8 Mart 2012 Perşembe

Sinan hoca köyü, düşünceler...



Alabalık vadisinden doğan Manavgat  çayı, Oymapınar barajında   durulup gölleşmeden hemen önce Sinanhoca'dan  geçer.
Burası ilk bakışta, Antalya’ya bu denli yakın olmasına karşın, doğallığını koruyabilmiş ender yerlerden birisi gibi görünür insana.
Kara kovan ballarına, makiliklerin ve dağ çiçeklerinin  kokusu sinmiştir sanki.

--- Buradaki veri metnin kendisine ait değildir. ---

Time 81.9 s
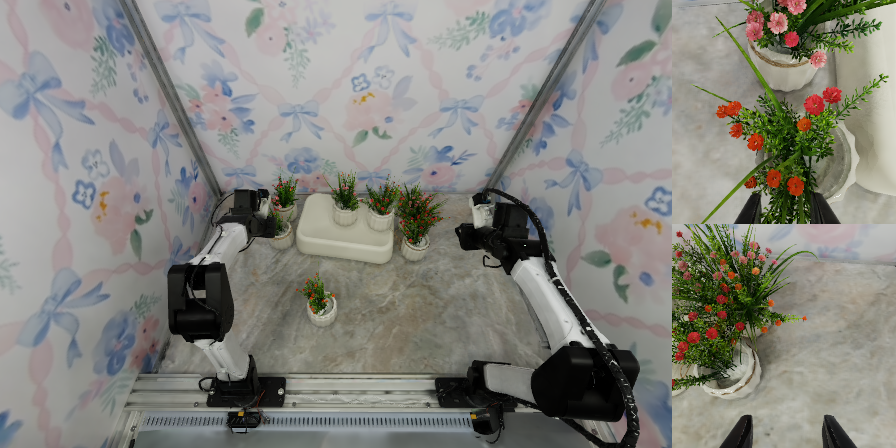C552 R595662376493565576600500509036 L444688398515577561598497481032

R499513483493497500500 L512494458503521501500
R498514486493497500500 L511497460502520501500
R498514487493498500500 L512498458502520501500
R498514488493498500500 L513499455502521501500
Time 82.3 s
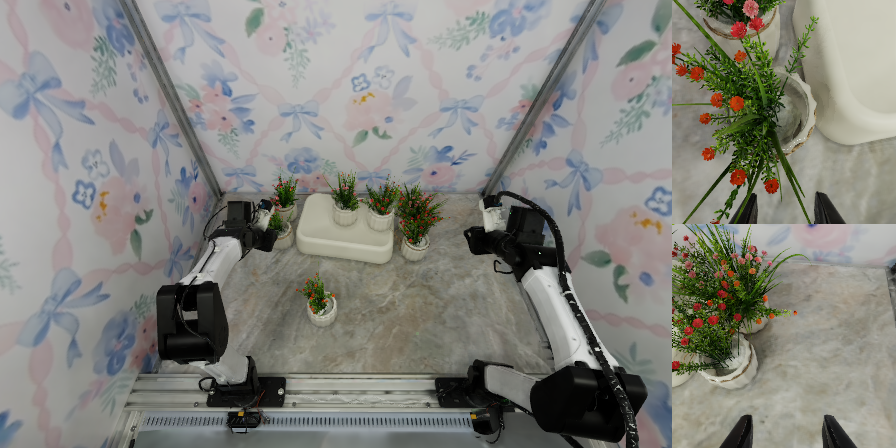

Her mevsim başka renklerde akan soğuk çayında, ürkek kırmızı benekli alabalıklar gezinir.  
Sonbaharda, buza çalan maviliğin  hemen ötesinde başlayan kayalık dağların gümüşümsü yamaçları,  ağaçlarda ve yerlerde gezinen  yaprakların sarı, kahve ve  kırmızılarıyla doğanın en güzel tablolarından birisini yaratır.
Dağların sardığı küçük düzlük neredeyse köyün tüm kültür tarihini toplamıştır.
Acaba şu ahşap evin yanında duran  mahzun selvi ağacının Afganistan dağlarından, zeytin ve incirlerin Filistin ve Suriye'den, üzümlerin Hazar denizi güney kıyılarından, geldiğini bilen var mıdır buralar da?
Her öğlen köyün küçük camisinden yükselen ses, yine çok ama çok uzaklardan gelen bir inancın çağrısını köye yayar.
Amerikanın keşfi, haçlı seferleri, kavimler göçü, yunan kolonileri, Roma imparatorluğu, Osmanlılar ve daha nicelerinin  dağların ortasındaki şu  küçük vadiyi ve kültürünü birlikte ve yeniden yarattığına inanmak zor geliyor insana.